Они оба съели столько мороженого, что вплоть до ужина совершенно не чувствовали голода.
Потом они направились в Латинский квартал, погрузившись в шумную карнавальную атмосферу бульвара Сен-Мишель, всегда многолюдного, а уж в субботу вечером особенно. Часы летели незаметно, пока они сидели на террасе открытого кафе, потягивая черный кофе и разглядывая пеструю многоликую толпу.
— Да уж, в пустыне такой кормежки не было, — с довольным видом произнес Джек, вытянув свои длинные ноги и углубившись в изучение меню. — Бифштекс с хрустящей соломкой по-французски. Звучит неплохо. А ты как?

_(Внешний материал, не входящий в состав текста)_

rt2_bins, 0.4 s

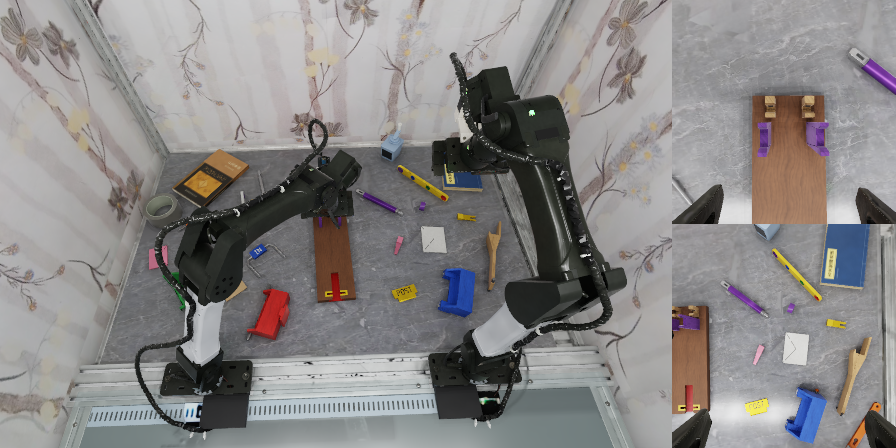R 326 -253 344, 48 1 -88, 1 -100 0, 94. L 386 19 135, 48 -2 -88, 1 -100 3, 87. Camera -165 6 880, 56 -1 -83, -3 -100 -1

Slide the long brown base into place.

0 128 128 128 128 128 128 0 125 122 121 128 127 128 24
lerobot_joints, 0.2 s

Кендра, зажмурившись, покачала головой.
— После всего этого мороженого? Нет уж, я должна поберечь фигуру, чтобы поносить вещи, которые накупила.
— Они такие же обольстительные, как синее платьице, что было на тебе вчера вечером?
— Я покажусь тебе во всех своих нарядах, и ты сам решишь, — шутливо сказала она.
— Очень жаль, что ты совсем скоро уезжаешь в Довиль. Ты могла бы устроить для меня настоящий показ мод.
— Я вернусь через две недели.
— После этого уик-энда, проведенного с тобой, две недели покажутся мне двумя годами.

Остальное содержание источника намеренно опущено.